Remoí esta lembrança por algum tempo, tentando compreender o alcance desta sentença para uma geração hedonista, e apegada aos seus confortos. Não atinei com nada, até abrir o livro outra vez e cair em um parágrafo sugestivo – “Poupar, e viver frugalmente”.
É quando o homem que amealhou fortuna vivendo e trabalhando em sete nações diz que se considera privilegiado por ter vivido a dureza dos tempos de guerra, garoto ainda, ao lado dos pais e do irmão, Jack. A dificuldade ensina muito mais que a abundância, disse-me ele, com humilde, sincera assertividade.

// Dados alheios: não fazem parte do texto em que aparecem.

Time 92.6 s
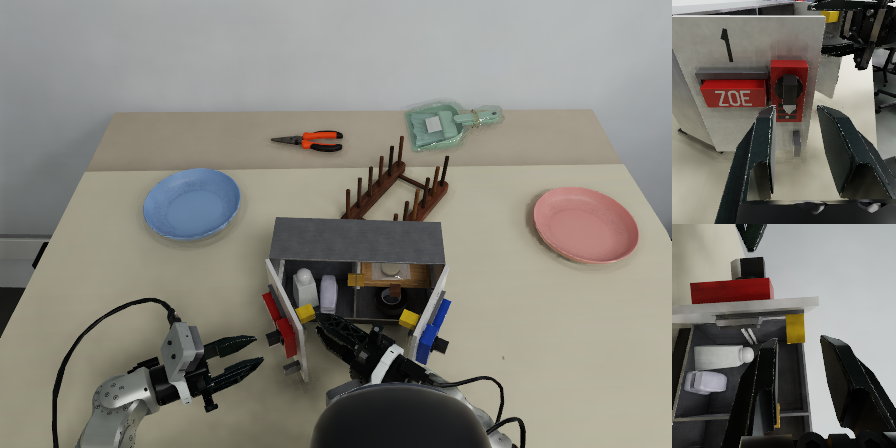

Ele sempre teve a certeza de que a fartura deseduca. Deseduca indivíduos, deseduca famílias, deseduca empresas. Por isso, impôs-se uma vida de frugalidade e retidão de princípios.
Por falar em princípios, foi exatamente onde eu caí quando, pela terceira vez, desembaralhei as páginas. Estava ali um tópico, “13 Pontos de Joe”, que pareceu escrito para a semana de estupor e aflição na bolsa de valores brasileira e no olimpo da alta gestão empresarial.
Deixei as cartas, isto é, as páginas, falarem mais uma vez. É 1976, e Joe está se despedindo da Farrand Controls (EUA), a cabeça já em Gravataí. É o fim de uma longa carreira executiva internacional e o nascimento de um empreendedor do outro lado do Atlântico. Clair Farrand tinha um único conselho a dar a seu vice-presidente, já de malas prontas para deixar o Hemisfério Norte.
– Joe, good luck in Brazil and...
– And…?
– Don´t lose control. Never.
Uma regra cuja maior ou menor observância contribui para a transformação de um banheiro/vestiário do Distrito Industrial de Gravataí em uma sólida empresa de tecnologia. Ou para o colapso de uma quase centenária gigante do varejo.